Quali malattie sono correlate ai rifiuti?
Senza dubbio, ai rifiuti tossici, le patologie tumorali e le malformazioni congenite. Se poi si considera che nanoparticelle tossiche e diossine non sono né biodegradabili né biocompatibili, si capisce come possono determinare molte malattie. Tra le più comuni,  bronchiti croniche, cancro (sarcomi, linfomi, mielomi e altri tipi di cancro), malformazioni fetali, Parkinson, Alzheimer, infarto e ictus.


Perché all'estero la gente non ha paura di abitare vicino a un termovalorizzatore?
Le premesse sono diverse. In Germania solo i rifiuti organici vengono smaltiti nei termovalorizzatori; plastica, carta, cartone, vetro alluminio accuratamente separati e riciclati. In più, la vendita delle bibite avviene con il sistema del “vuoto a rendere”, le bottiglie riportate al rivenditore, il vantaggio è anche di tipo economico. In Francia, invece, la raccolta differenziata consiste solo nel separare gli involucri di carta e cartone dal resto dei rifiuti, quindi il termovalorizzatore disperde nell’atmosfera fumi e polveri, ma nel Paese si producono grandi quantità di energia a costi contenuti: resta sullo sfondo l'impatto sulla salute. Il termovalorizzatore, però, altro non è che un inceneritore. Bruciare i rifiuti significa trasformarli in polveri sottilissime: nanoparticelle tossiche e diossine dalla dimensione di qualche centesimo di millimetro fino a pochi milionesimi di millimetro. Più sono piccole queste strutture, più sono alte le probabilità che penetrino intimamente nei tessuti.

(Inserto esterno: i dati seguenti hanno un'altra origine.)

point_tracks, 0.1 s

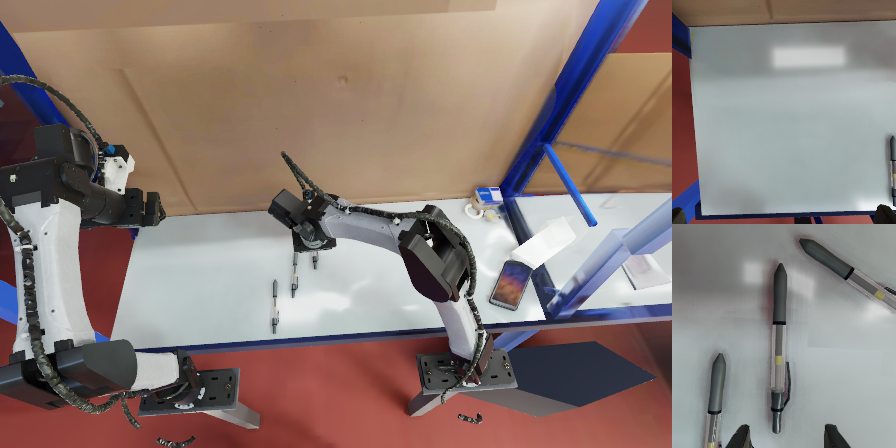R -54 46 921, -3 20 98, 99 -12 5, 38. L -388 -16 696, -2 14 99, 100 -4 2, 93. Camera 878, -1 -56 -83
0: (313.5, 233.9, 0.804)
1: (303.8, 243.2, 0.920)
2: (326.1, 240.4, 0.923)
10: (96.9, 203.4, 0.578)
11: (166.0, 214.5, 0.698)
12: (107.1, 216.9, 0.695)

Qual è l'impatto sulla salute del termovalorizzatore di Acerra, l'impianto per eccellenza al centro delle polemiche?
È difficile stabilire quanto inquina un inceneritore, i dati disponibili sono un po' discordanti. Tuttavia, ad Acerra i "livelli di guardia" nell'emissione di pm 10 (le cosiddette polveri sottili) sono stati superati molteplici volte, nel corso degli anni. Con grave danno per la salute dei cittadini. E, indipendentemente dai livelli di emissione, che pure sono fondamentali, è importante ribadire che incenerire i rifiuti significa produrre gas e ceneri, che, a volte, hanno dimensioni milioni di volte più piccole del polline. È intuitivo che, se il polline è in grado di "viaggiare" per chilometri, anche queste particelle, infinitamente più leggere, possono "viaggiare". Tutto ciò ci impedisce di immaginare la  ricaduta sul territorio. Quindi, è imprevedibile il danno alla salute che queste polveri sottili possono causare.


In Italia la rete di sorveglianza sanitaria funziona?

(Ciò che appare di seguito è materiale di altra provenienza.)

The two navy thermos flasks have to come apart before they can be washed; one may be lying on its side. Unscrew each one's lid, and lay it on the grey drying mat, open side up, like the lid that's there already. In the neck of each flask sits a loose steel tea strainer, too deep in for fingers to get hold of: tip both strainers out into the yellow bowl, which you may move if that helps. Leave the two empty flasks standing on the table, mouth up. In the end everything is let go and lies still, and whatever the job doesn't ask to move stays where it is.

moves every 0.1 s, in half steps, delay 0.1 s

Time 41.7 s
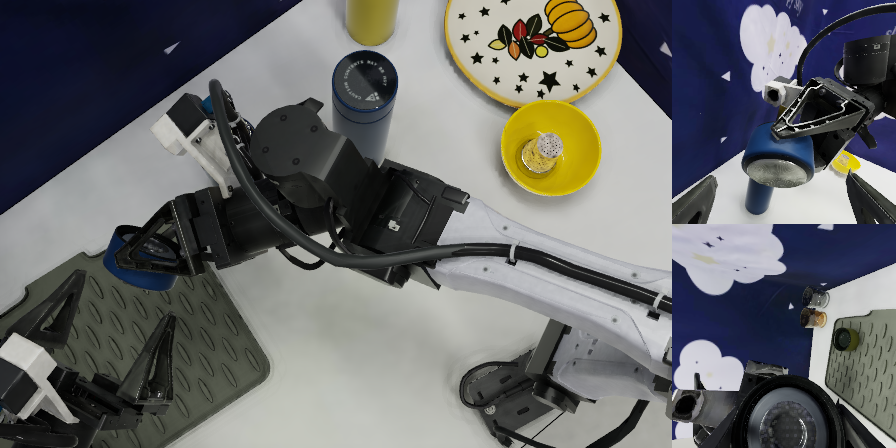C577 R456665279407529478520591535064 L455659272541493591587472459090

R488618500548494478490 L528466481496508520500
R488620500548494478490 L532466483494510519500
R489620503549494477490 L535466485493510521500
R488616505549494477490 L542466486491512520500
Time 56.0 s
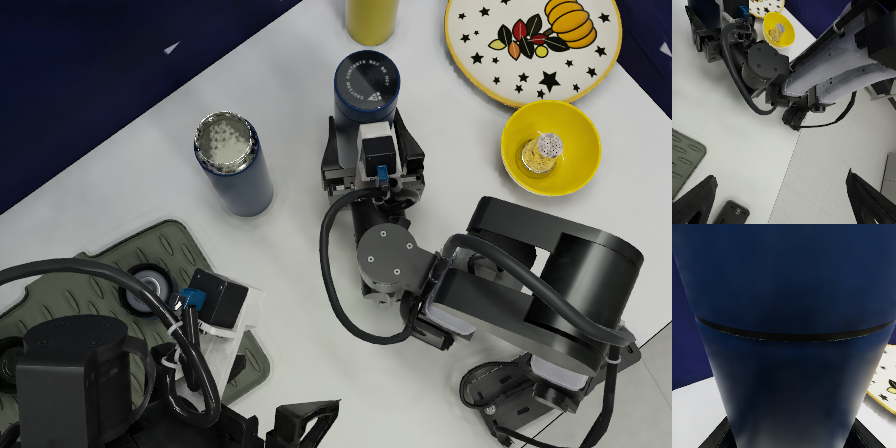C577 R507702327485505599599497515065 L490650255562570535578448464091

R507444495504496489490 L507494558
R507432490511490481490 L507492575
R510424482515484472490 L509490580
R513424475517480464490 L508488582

La rete di sorveglianza sanitaria si basa sulla compilazione di apposite schede, da parte dei medici di medicina generale, per la “denuncia obbligatoria” di talune malattie. Un compito non sempre ottemperato con zelo. Quanto alle diagnosi di cancro, all'Istituto superiore di sanità confluiscono i dati raccolti attraverso registri tumori accreditati, tuttavia non ancora operativi in tutte le regioni. E gli allarmi lanciati spesso restano inascoltati. Uno studio epidemiologico che ho seguito in prima persona, tre anni fa pubblicato sul "Journal of  Experimental Cinical Cancer Research", ha consentito di mostrare queste falle nel sistema. Dall'esame delle schede di dimissioni ospedaliere, riviste in modo sistematico in Campania, è emerso che, tra il 2002 e il 2005, il numero di tumori alla mammella è stato superiore a quello riportato dagli organi ufficiali. Oltre 40mila i casi non censiti, statistiche sottostimate del 26,5 per cento, soprattutto nella fascia d'età tra i 25 e i 44 anni.

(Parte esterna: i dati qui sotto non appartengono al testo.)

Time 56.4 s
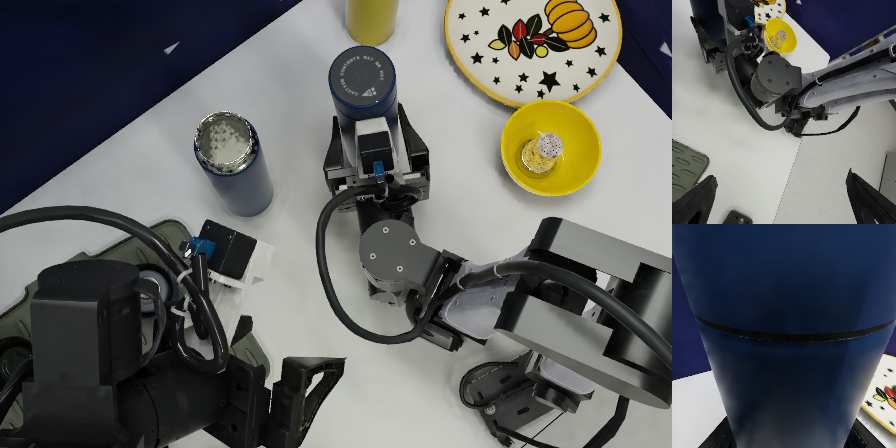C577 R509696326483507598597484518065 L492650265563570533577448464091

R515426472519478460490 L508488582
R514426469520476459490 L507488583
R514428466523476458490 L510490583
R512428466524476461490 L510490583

Altri studi sono in corso?
Come gruppo di ricerca, il nuovo lavoro realizzato sull'incidenza del cancro in Italia perfeziona la metodologia del precedente studio ed estende il periodo di osservazione fino al 2008. I risultati scientifici confermano che l'aumento più significativo del numero di interventi, per i tumori al seno, si è avuto tra i 25 e i 39 anni e tra i 40 e 44 anni, cioè in età pre-screening.